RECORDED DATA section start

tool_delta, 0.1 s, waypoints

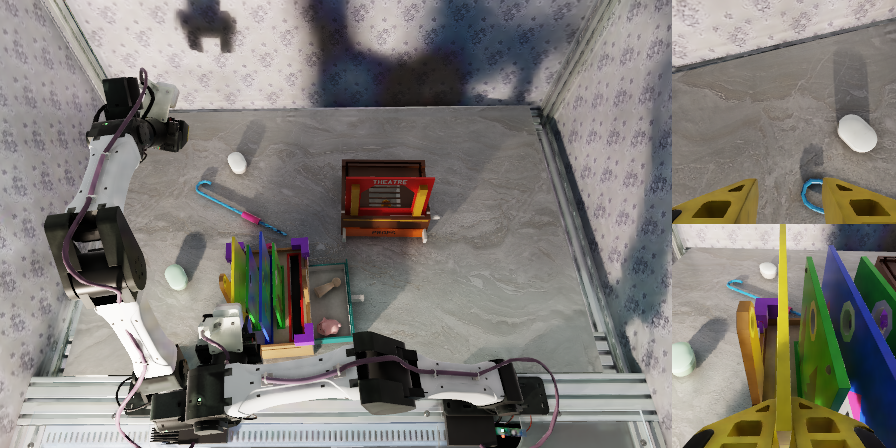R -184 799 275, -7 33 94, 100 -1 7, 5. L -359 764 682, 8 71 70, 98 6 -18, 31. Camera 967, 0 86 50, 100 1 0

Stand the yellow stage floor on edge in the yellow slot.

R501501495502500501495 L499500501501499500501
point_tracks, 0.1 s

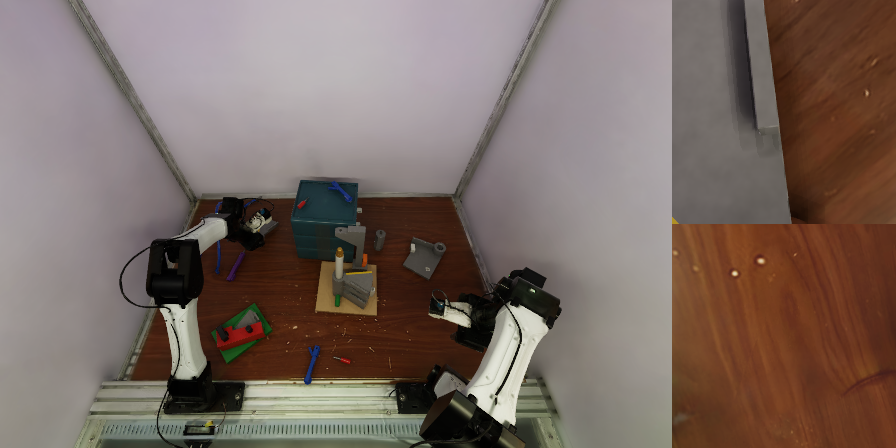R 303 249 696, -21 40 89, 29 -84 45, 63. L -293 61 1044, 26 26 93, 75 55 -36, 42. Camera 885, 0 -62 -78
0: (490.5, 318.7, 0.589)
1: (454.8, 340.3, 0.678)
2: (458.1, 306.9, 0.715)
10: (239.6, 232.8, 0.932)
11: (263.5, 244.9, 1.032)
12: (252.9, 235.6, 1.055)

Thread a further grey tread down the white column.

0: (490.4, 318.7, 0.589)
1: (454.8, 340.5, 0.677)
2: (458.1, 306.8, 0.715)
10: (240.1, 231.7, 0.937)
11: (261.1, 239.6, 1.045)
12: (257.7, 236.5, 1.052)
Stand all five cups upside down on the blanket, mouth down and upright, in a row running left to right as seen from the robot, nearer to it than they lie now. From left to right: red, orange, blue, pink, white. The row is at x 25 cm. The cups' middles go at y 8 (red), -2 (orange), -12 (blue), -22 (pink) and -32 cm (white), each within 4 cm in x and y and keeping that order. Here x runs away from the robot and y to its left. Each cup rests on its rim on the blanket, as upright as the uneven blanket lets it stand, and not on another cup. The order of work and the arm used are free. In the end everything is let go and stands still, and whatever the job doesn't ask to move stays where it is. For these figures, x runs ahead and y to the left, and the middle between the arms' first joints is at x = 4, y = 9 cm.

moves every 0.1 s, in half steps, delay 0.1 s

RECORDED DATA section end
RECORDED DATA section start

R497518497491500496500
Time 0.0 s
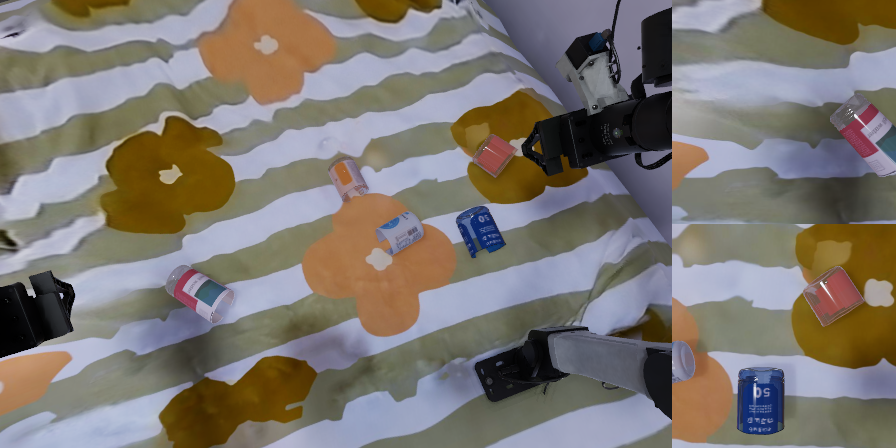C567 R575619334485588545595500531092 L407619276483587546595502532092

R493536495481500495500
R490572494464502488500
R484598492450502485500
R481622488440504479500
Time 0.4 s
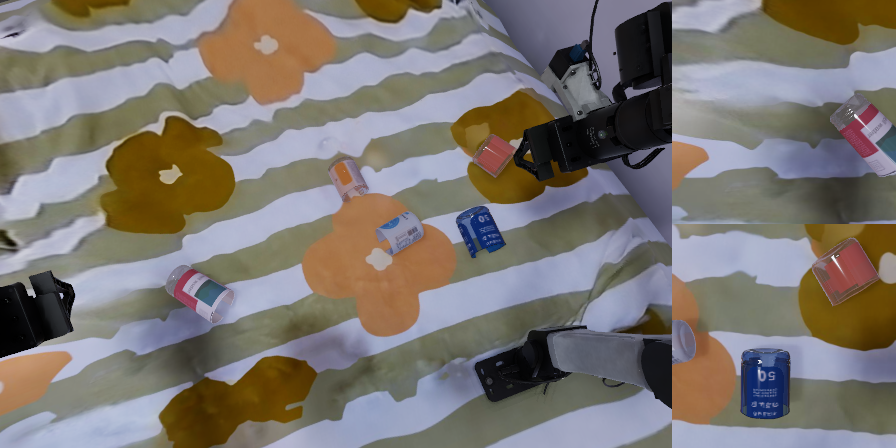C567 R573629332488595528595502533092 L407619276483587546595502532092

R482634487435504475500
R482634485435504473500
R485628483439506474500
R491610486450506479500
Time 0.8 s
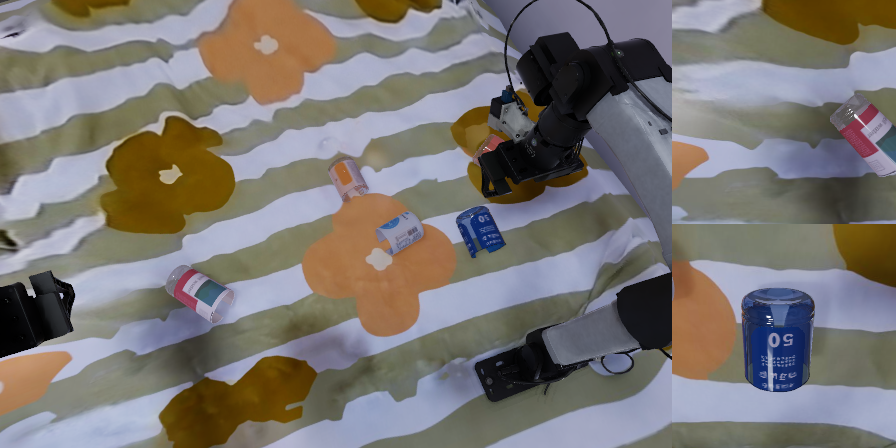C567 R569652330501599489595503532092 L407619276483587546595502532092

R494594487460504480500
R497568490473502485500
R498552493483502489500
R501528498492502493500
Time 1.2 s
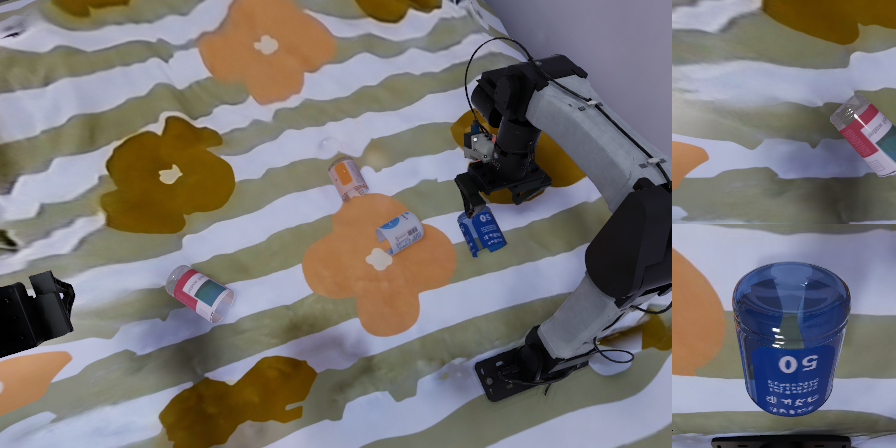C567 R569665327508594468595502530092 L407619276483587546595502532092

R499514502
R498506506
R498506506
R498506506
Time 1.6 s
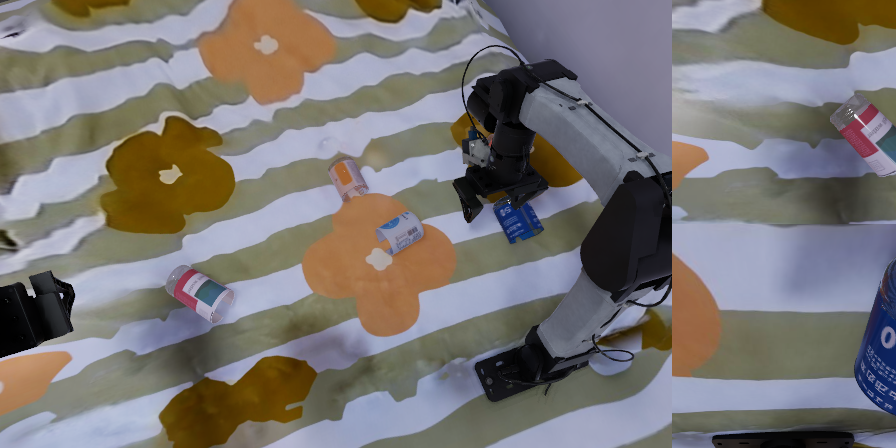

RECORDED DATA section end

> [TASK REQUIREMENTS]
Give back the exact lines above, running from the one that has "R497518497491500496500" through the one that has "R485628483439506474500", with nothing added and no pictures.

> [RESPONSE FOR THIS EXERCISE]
R497518497491500496500
Time 0.0 s
C567 R575619334485588545595500531092 L407619276483587546595502532092

R493536495481500495500
R490572494464502488500
R484598492450502485500
R481622488440504479500
Time 0.4 s
C567 R573629332488595528595502533092 L407619276483587546595502532092

R482634487435504475500
R482634485435504473500
R485628483439506474500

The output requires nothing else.